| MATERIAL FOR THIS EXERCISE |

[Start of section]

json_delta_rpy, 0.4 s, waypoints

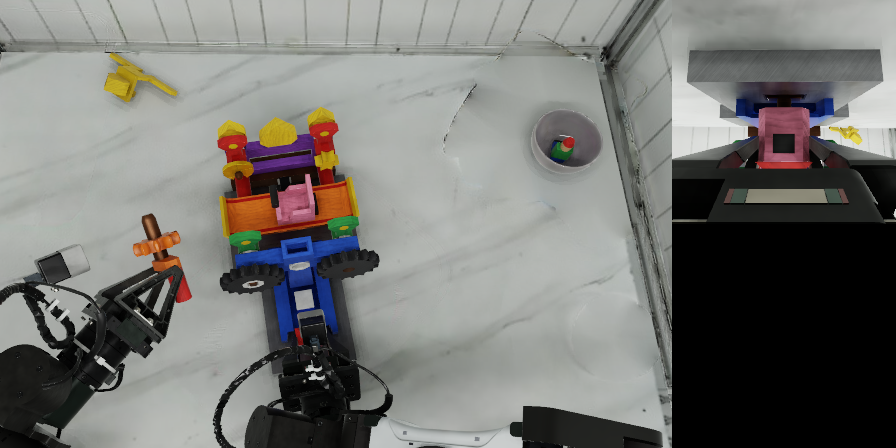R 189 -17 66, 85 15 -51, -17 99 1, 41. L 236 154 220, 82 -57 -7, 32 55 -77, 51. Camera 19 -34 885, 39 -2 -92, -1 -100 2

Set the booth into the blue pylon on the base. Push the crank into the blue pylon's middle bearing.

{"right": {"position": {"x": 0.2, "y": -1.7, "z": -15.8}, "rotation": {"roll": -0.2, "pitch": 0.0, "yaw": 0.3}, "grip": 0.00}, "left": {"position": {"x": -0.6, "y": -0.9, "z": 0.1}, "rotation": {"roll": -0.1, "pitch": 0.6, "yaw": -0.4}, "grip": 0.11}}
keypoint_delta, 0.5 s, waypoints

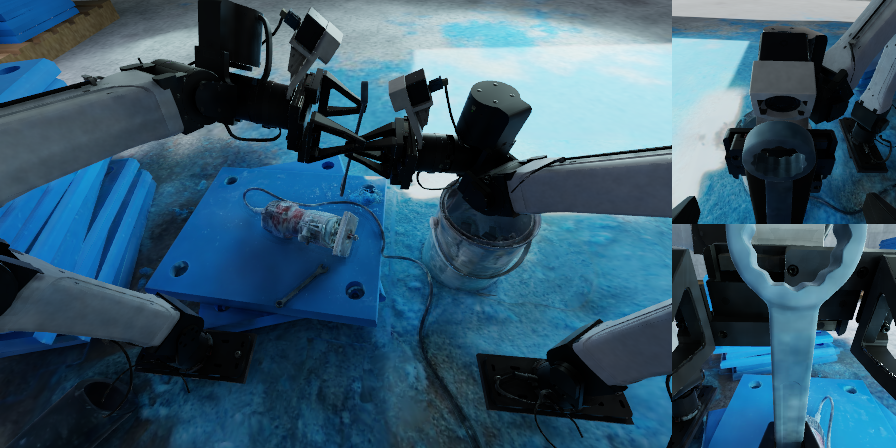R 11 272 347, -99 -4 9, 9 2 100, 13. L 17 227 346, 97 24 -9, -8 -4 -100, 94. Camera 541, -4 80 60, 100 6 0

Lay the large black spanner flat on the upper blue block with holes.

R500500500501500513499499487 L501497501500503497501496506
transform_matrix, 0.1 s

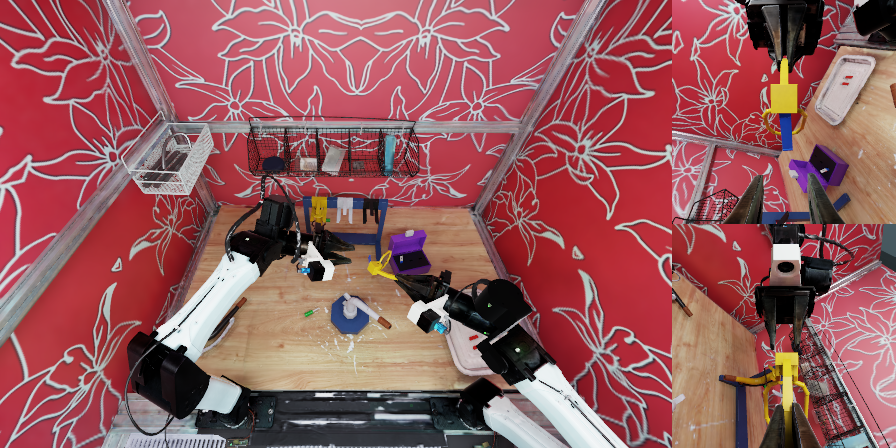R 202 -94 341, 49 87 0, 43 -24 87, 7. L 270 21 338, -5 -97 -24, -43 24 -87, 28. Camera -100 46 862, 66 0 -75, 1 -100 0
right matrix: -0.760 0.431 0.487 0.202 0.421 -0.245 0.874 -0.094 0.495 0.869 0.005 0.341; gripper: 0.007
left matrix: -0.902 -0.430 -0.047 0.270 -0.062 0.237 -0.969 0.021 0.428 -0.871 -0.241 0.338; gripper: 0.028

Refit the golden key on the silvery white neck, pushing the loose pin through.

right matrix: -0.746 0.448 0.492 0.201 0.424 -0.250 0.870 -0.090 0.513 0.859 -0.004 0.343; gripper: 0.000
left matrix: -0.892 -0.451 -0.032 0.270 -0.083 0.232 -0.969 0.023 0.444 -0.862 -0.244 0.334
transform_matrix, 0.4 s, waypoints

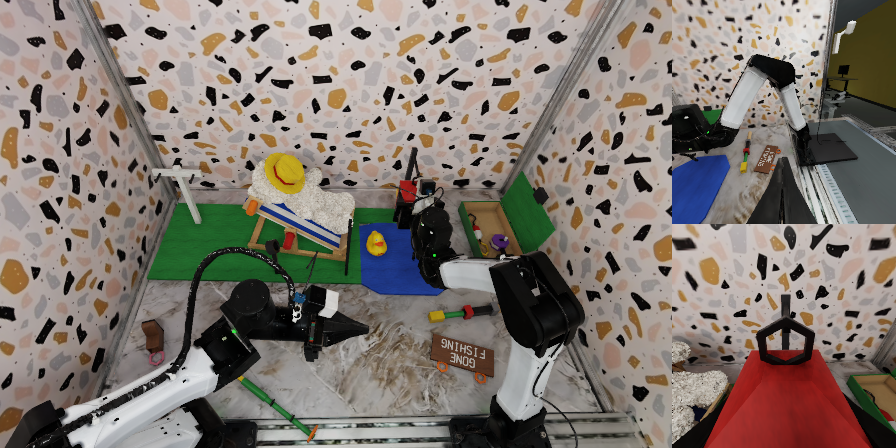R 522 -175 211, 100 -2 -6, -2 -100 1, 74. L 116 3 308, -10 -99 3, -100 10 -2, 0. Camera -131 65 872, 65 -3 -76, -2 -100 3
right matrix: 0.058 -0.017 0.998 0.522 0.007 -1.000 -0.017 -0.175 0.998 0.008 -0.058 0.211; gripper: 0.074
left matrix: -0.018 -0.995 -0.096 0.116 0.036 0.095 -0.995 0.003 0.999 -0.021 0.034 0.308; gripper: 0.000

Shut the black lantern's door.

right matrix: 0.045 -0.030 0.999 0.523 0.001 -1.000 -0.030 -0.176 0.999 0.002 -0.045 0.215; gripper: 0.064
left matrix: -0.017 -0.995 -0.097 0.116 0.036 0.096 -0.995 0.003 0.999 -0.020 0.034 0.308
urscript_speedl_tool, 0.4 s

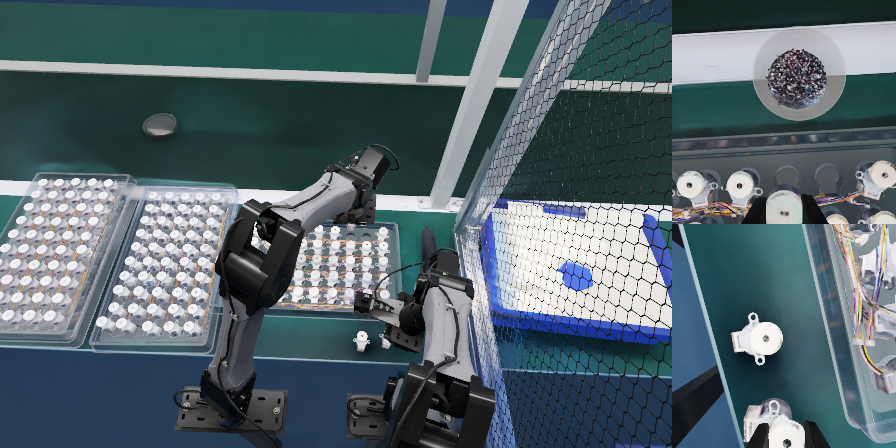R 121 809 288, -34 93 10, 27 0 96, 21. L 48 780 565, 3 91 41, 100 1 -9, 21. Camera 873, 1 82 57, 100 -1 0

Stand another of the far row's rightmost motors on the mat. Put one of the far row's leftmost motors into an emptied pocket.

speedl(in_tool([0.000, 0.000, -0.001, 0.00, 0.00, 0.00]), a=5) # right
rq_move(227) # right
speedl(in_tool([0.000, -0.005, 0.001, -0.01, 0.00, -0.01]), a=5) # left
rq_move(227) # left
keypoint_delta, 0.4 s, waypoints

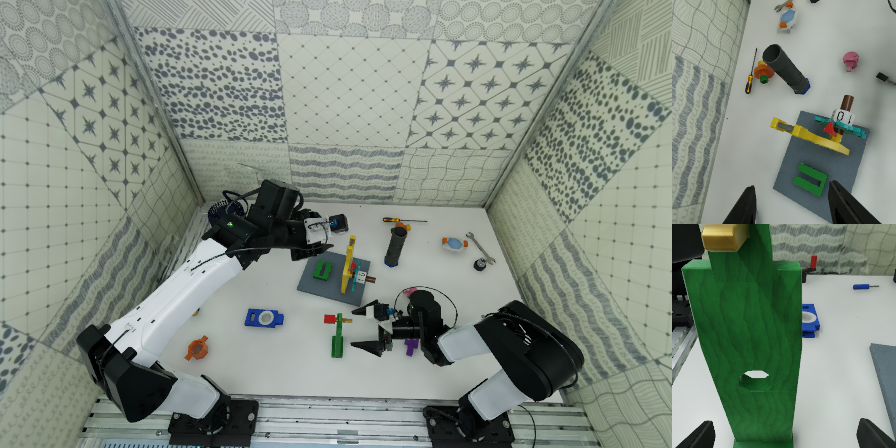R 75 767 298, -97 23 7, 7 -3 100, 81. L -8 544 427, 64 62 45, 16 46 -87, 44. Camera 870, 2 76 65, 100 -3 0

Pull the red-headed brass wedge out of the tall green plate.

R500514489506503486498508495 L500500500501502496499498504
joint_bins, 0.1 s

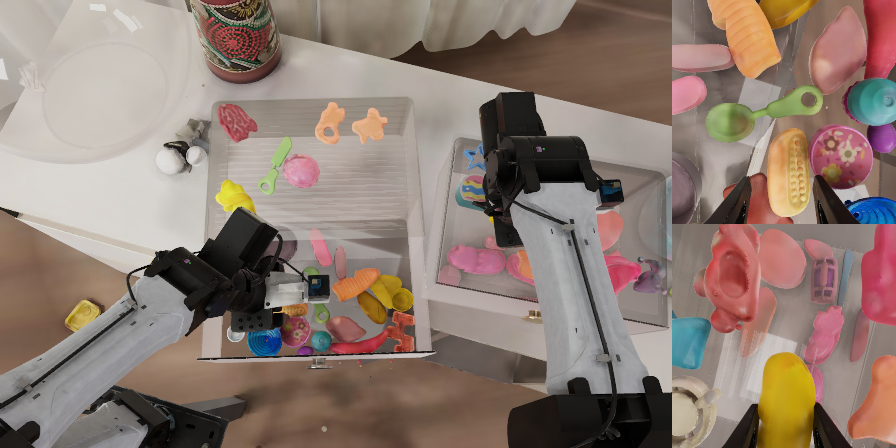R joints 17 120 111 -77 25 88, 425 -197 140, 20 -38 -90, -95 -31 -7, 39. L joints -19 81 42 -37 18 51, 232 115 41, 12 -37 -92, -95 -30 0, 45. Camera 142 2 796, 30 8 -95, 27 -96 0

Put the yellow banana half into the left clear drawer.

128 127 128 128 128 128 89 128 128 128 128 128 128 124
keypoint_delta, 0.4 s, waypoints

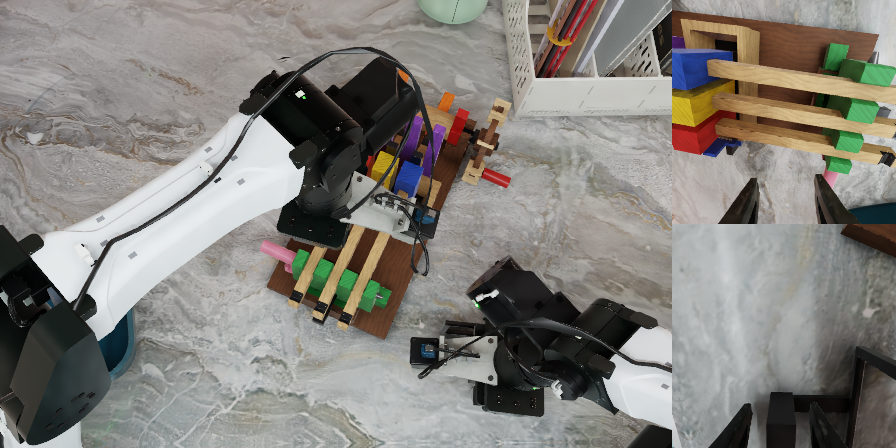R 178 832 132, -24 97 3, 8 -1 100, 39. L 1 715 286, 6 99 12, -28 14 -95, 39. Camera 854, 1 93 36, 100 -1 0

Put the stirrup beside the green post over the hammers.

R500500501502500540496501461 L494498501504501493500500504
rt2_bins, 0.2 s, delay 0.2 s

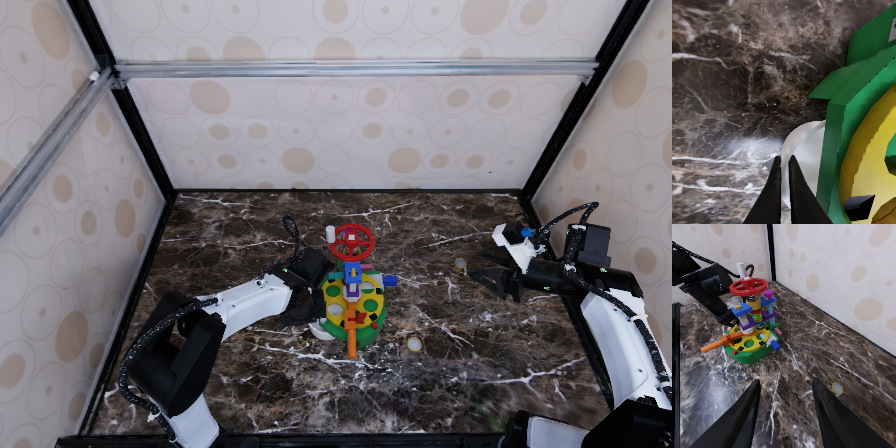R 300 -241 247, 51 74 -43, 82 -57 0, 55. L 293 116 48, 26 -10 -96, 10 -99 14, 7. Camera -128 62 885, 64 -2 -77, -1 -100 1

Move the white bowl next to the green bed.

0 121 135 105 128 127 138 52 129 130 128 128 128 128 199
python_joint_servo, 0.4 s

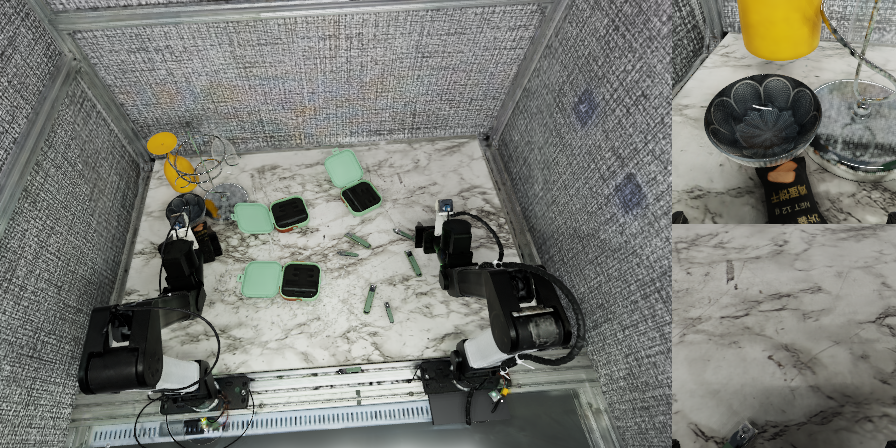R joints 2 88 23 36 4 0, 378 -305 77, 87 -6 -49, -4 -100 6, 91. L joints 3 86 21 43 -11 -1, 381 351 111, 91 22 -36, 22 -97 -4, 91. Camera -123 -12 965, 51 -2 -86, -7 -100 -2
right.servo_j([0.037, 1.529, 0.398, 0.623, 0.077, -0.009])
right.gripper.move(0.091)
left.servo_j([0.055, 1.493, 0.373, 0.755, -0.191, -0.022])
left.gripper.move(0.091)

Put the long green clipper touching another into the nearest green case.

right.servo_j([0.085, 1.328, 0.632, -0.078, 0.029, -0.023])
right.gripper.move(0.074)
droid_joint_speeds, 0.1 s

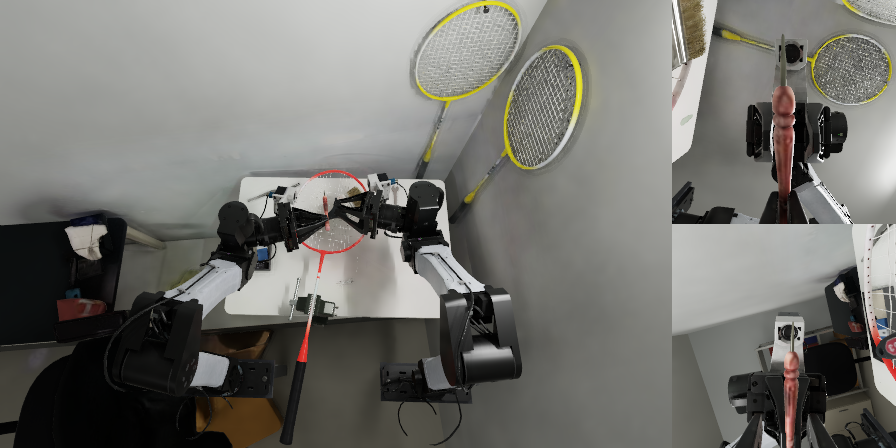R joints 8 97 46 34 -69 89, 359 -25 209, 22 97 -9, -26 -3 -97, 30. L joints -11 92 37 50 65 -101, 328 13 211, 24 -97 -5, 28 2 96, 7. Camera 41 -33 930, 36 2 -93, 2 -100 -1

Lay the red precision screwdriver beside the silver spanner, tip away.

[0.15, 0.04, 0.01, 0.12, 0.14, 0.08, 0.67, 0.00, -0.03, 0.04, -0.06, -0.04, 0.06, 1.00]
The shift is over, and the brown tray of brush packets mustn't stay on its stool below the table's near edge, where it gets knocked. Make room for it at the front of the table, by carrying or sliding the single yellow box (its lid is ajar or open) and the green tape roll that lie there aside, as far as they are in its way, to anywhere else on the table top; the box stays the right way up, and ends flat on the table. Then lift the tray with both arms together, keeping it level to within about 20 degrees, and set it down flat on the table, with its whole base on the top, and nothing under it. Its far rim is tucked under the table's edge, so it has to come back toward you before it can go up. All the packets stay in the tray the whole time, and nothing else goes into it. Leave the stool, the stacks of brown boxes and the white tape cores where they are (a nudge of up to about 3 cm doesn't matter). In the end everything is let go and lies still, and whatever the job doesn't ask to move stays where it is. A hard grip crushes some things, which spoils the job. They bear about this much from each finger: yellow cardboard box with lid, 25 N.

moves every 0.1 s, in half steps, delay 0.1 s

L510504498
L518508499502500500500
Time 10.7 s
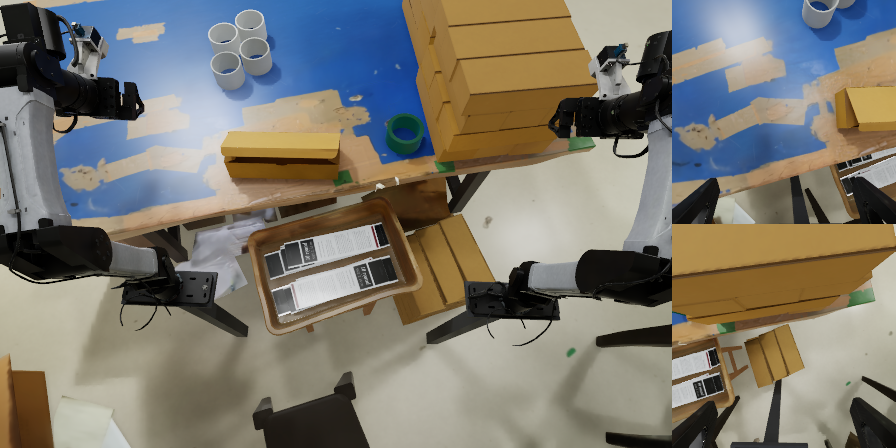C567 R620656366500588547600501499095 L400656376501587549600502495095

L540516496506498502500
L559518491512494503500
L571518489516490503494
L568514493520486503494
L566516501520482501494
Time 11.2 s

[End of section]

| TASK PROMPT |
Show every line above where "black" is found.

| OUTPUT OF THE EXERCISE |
Lay the large black spanner flat on the upper blue block with holes.
Shut the black lantern's door.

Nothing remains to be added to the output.